In either case, a machine running thh 'terminalserver' service can serve
as a host for other nodes. The appealing part is that those terminal nodes
can be so-called thin clients without the need for cdrom, hardisk or even
floppy drives --- as they receive all their required code via the network.
There are two main modes for booting via the netwoork: via 'etherboot' or
via 'PXE'. This note tries to explain both in detail below. Both require the
host to run as a terminal server.
Starting a terminal server
On the machine running Quantian, simply select the option from 'Knoppix' menu
adjacent to the KDE menu in the bottom of the screen. A short graphical
dialog is started, and the main difficulty is the selection of the network
card of the client. As the terminalserver host supplies a bootable kernel to
the terminal node, it needs to equip it with the correct binary module for
the network card. As this cannot be detected remotely, the admininistrator
has to supply this critical piece of information.

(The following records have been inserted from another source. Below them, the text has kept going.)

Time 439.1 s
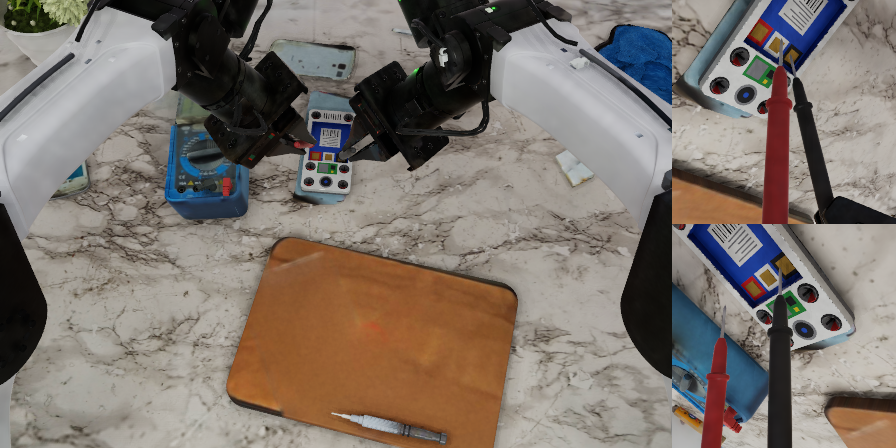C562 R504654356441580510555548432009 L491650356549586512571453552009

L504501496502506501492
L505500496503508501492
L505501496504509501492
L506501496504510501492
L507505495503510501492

In my case, my older 'white box' PCs all run the el-cheapo realtek 8139
cards (which provide excellent full-duplex 100mbit networking support for the
maybe $4 or $5 dollars they now cost), the work laptop has an Intel epro100
and the older server has a 3com 905 on board -- so I activate all those
options. For the rest, I simply stick with default.
At the end of this dialog, the required services will be started.
Booting via PXE
PXE is a new-ish network protocol invented by Intel for a framework just like
this. Newer and fancier network cards are already PXE-ready (as the 3com 905
in my server or the Epro100 in the work laptop). In this case, it is merely
a question of halting the PC at boot time to select 'network boot' (which may
come under strange and different name as e.g. on my IBM T23 laptop) once the
terminal server is running, and presto -- it will boot from there.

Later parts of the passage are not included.